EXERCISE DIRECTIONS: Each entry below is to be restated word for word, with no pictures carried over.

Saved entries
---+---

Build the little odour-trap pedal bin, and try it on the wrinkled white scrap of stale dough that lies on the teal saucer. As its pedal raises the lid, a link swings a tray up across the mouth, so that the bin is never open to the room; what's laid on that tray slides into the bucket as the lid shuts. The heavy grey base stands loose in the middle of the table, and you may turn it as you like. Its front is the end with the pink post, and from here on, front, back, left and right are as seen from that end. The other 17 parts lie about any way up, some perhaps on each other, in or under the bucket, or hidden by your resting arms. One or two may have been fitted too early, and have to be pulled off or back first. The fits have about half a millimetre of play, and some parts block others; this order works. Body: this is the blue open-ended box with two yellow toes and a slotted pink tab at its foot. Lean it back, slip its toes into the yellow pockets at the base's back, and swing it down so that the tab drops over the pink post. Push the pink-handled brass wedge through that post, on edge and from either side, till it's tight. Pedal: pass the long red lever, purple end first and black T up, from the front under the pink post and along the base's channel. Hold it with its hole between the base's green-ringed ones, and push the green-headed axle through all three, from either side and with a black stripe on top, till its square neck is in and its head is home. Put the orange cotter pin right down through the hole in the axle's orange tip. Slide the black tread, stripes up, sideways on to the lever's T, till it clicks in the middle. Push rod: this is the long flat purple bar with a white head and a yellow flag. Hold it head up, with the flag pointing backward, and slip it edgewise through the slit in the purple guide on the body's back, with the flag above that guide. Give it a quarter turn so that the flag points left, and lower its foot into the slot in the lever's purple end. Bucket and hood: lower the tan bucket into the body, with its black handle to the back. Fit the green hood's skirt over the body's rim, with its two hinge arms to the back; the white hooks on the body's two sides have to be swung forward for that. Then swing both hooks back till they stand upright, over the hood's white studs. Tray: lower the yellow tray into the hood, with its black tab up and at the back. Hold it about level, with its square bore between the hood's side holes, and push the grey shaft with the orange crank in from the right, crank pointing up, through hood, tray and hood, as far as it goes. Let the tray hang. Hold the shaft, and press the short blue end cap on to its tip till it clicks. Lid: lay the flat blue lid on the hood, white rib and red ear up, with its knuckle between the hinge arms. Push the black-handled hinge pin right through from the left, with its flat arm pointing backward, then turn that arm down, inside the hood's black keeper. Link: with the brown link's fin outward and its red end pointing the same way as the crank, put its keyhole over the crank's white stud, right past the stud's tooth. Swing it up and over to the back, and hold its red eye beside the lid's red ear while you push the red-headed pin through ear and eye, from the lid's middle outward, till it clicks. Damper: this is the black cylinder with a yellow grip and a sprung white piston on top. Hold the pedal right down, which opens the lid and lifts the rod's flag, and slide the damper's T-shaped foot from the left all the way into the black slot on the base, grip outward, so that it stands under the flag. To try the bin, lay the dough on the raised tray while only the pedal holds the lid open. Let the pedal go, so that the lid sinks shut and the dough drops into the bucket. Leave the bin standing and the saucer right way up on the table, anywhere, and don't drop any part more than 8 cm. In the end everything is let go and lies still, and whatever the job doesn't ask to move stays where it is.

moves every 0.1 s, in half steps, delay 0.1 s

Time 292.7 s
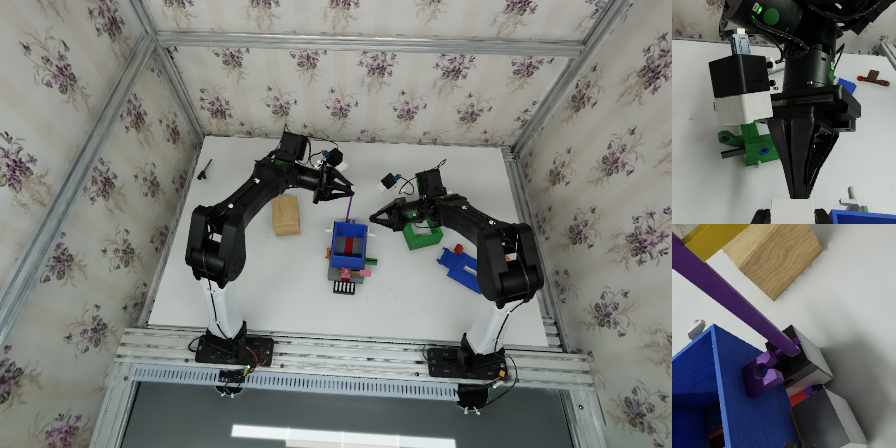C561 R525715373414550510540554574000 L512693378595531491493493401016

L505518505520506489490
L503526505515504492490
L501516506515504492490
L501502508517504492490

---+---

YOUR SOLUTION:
Build the little odour-trap pedal bin, and try it on the wrinkled white scrap of stale dough that lies on the teal saucer. As its pedal raises the lid, a link swings a tray up across the mouth, so that the bin is never open to the room; what's laid on that tray slides into the bucket as the lid shuts. The heavy grey base stands loose in the middle of the table, and you may turn it as you like. Its front is the end with the pink post, and from here on, front, back, left and right are as seen from that end. The other 17 parts lie about any way up, some perhaps on each other, in or under the bucket, or hidden by your resting arms. One or two may have been fitted too early, and have to be pulled off or back first. The fits have about half a millimetre of play, and some parts block others; this order works. Body: this is the blue open-ended box with two yellow toes and a slotted pink tab at its foot. Lean it back, slip its toes into the yellow pockets at the base's back, and swing it down so that the tab drops over the pink post. Push the pink-handled brass wedge through that post, on edge and from either side, till it's tight. Pedal: pass the long red lever, purple end first and black T up, from the front under the pink post and along the base's channel. Hold it with its hole between the base's green-ringed ones, and push the green-headed axle through all three, from either side and with a black stripe on top, till its square neck is in and its head is home. Put the orange cotter pin right down through the hole in the axle's orange tip. Slide the black tread, stripes up, sideways on to the lever's T, till it clicks in the middle. Push rod: this is the long flat purple bar with a white head and a yellow flag. Hold it head up, with the flag pointing backward, and slip it edgewise through the slit in the purple guide on the body's back, with the flag above that guide. Give it a quarter turn so that the flag points left, and lower its foot into the slot in the lever's purple end. Bucket and hood: lower the tan bucket into the body, with its black handle to the back. Fit the green hood's skirt over the body's rim, with its two hinge arms to the back; the white hooks on the body's two sides have to be swung forward for that. Then swing both hooks back till they stand upright, over the hood's white studs. Tray: lower the yellow tray into the hood, with its black tab up and at the back. Hold it about level, with its square bore between the hood's side holes, and push the grey shaft with the orange crank in from the right, crank pointing up, through hood, tray and hood, as far as it goes. Let the tray hang. Hold the shaft, and press the short blue end cap on to its tip till it clicks. Lid: lay the flat blue lid on the hood, white rib and red ear up, with its knuckle between the hinge arms. Push the black-handled hinge pin right through from the left, with its flat arm pointing backward, then turn that arm down, inside the hood's black keeper. Link: with the brown link's fin outward and its red end pointing the same way as the crank, put its keyhole over the crank's white stud, right past the stud's tooth. Swing it up and over to the back, and hold its red eye beside the lid's red ear while you push the red-headed pin through ear and eye, from the lid's middle outward, till it clicks. Damper: this is the black cylinder with a yellow grip and a sprung white piston on top. Hold the pedal right down, which opens the lid and lifts the rod's flag, and slide the damper's T-shaped foot from the left all the way into the black slot on the base, grip outward, so that it stands under the flag. To try the bin, lay the dough on the raised tray while only the pedal holds the lid open. Let the pedal go, so that the lid sinks shut and the dough drops into the bucket. Leave the bin standing and the saucer right way up on the table, anywhere, and don't drop any part more than 8 cm. In the end everything is let go and lies still, and whatever the job doesn't ask to move stays where it is.

moves every 0.1 s, in half steps, delay 0.1 s

Time 292.7 s
C561 R525715373414550510540554574000 L512693378595531491493493401016

L505518505520506489490
L503526505515504492490
L501516506515504492490
L501502508517504492490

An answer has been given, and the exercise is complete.